Inoltre, la riduzione della volatilità implicita ha eroso i premi offerti dalle opzioni, rendendo la strategia di vendita delle call meno remunerativa di quanto fosse quando i premi erano più elevati. Questo significa che, nonostante l’aumento dell’open interest, l’efficacia delle covered call come leva per comprimere i prezzi potrebbe essere diminuita.

Conseguenze per investitori istituzionali e mercato

Per gli investitori istituzionali, le opzioni rappresentano oggi sia uno strumento di rendimento che di gestione del rischio. Le strategie di yield possono convivere con coperture difensive senza necessariamente impedire fasi di forte apprezzamento, soprattutto in presenza di un’elevata domanda d’acquisto spot o di eventi di mercato che generino shock di volatilità.

Dal punto di vista della struttura di mercato, è importante monitorare non solo l’entità dell’open interest, ma anche la distribuzione degli strike, la natura degli acquirenti e venditori (hedger vs speculator) e le scadenze prevalenti. Questi elementi determinano come le posizioni sulle opzioni si traslano in flussi sul mercato spot in scenari diversi.

Conclusione

Le covered call sono diventate una componente rilevante dell’ecosistema di mercato del Bitcoin in un contesto di ricerca di rendimento a seguito del calo dell’arbitraggio cash-and-carry. Tuttavia, i dati sugli indicatori di opzioni non sostengono in modo univoco l’ipotesi che tali strategie stiano strutturalmente reprimendo i prezzi.
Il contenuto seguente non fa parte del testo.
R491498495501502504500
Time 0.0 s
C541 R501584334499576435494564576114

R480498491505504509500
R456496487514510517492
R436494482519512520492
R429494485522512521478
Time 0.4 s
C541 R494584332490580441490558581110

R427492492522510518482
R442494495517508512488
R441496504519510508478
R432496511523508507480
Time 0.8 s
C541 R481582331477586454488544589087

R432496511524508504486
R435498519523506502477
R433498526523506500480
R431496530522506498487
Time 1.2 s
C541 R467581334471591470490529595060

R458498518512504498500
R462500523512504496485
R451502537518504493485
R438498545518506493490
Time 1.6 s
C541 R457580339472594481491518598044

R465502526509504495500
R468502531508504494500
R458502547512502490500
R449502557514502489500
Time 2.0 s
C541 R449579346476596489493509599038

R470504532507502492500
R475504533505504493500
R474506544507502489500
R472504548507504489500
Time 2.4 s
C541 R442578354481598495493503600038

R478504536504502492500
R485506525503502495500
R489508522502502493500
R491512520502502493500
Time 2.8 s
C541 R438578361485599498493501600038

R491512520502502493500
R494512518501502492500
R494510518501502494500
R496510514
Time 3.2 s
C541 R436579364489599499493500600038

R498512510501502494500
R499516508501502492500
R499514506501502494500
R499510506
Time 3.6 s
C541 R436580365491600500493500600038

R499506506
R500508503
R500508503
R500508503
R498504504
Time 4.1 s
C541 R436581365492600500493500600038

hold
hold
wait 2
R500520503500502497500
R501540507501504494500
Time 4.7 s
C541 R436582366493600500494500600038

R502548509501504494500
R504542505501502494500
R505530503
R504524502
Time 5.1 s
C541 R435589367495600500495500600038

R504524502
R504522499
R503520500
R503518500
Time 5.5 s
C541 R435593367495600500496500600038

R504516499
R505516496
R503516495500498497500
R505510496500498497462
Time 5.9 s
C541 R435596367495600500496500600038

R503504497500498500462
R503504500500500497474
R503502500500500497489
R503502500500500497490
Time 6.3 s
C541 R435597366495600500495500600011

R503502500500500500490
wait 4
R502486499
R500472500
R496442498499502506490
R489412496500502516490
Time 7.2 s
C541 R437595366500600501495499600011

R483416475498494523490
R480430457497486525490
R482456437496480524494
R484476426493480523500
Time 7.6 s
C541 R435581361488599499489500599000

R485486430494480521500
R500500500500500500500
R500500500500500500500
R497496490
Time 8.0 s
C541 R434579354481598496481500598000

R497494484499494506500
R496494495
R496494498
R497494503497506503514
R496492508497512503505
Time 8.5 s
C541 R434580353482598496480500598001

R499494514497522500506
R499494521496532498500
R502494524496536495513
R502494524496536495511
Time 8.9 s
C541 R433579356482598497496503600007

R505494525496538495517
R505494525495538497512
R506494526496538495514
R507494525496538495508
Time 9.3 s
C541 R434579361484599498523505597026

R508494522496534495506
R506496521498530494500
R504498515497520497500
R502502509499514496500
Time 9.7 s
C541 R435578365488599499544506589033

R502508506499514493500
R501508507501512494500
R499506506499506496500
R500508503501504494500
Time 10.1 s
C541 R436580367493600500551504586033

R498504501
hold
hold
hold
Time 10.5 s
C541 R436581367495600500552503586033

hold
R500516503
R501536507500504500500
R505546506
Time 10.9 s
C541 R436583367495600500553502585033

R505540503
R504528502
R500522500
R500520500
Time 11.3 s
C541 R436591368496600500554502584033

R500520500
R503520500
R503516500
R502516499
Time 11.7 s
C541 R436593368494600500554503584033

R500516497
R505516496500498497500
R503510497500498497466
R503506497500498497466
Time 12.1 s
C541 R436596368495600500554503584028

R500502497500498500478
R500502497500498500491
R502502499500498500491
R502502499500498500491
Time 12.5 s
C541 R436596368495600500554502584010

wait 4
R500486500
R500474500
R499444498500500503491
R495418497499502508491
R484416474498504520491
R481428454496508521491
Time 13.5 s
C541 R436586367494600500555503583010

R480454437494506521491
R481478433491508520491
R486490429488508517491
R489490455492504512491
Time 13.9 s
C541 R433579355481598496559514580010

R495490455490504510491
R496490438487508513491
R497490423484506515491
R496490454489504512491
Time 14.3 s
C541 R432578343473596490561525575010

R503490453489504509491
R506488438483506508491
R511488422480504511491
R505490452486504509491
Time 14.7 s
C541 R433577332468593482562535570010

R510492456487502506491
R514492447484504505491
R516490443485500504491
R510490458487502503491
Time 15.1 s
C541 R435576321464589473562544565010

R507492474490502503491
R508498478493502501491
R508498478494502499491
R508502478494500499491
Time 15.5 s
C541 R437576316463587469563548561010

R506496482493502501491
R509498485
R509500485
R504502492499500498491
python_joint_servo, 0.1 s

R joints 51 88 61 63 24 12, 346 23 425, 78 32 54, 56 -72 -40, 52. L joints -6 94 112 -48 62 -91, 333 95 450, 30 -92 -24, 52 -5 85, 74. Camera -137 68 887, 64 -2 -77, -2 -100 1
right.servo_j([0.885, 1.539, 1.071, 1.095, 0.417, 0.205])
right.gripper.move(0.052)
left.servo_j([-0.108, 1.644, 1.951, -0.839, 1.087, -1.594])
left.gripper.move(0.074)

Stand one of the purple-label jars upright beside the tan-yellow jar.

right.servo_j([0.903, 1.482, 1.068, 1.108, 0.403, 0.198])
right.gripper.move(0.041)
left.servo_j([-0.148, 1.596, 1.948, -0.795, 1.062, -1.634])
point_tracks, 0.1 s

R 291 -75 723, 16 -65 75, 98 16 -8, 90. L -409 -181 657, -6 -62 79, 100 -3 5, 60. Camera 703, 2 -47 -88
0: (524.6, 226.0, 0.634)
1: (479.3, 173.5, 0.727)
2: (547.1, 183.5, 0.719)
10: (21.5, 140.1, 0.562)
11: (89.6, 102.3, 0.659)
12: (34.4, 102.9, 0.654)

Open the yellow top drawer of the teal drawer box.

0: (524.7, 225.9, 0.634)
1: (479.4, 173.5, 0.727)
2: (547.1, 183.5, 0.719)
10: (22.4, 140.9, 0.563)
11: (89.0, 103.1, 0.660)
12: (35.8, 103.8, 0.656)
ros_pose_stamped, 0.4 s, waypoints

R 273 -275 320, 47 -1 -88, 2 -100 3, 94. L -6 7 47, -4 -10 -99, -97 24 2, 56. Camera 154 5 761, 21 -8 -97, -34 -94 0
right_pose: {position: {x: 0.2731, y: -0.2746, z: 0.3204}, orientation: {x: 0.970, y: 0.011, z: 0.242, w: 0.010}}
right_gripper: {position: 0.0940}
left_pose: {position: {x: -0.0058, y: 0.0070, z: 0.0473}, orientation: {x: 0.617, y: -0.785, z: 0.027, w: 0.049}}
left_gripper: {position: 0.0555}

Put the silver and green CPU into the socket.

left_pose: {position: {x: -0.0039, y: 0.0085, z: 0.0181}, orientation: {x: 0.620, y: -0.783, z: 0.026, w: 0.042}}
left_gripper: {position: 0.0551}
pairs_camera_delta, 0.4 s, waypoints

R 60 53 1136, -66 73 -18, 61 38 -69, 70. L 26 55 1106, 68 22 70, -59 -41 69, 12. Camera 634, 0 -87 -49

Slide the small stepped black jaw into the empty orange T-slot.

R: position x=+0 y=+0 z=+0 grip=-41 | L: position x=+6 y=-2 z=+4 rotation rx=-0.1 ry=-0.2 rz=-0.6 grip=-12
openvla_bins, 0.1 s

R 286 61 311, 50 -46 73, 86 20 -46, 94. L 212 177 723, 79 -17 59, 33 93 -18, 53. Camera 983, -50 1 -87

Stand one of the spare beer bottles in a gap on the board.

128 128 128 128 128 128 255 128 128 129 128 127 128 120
Piuttosto, emergono dinamiche complesse in cui rendimento, copertura e posizionamento rialzista coesistono e influenzano il mercato in modi non lineari.

I partecipanti al mercato e i policy maker dovrebbero continuare a osservare con attenzione indicatori come l’open interest, il put-to-call ratio, lo skew e la volatilità implicita, poiché l’interazione tra questi fattori determina la probabilità che i flussi derivanti dalle opzioni si trasformino in pressioni direzionali sul mercato spot.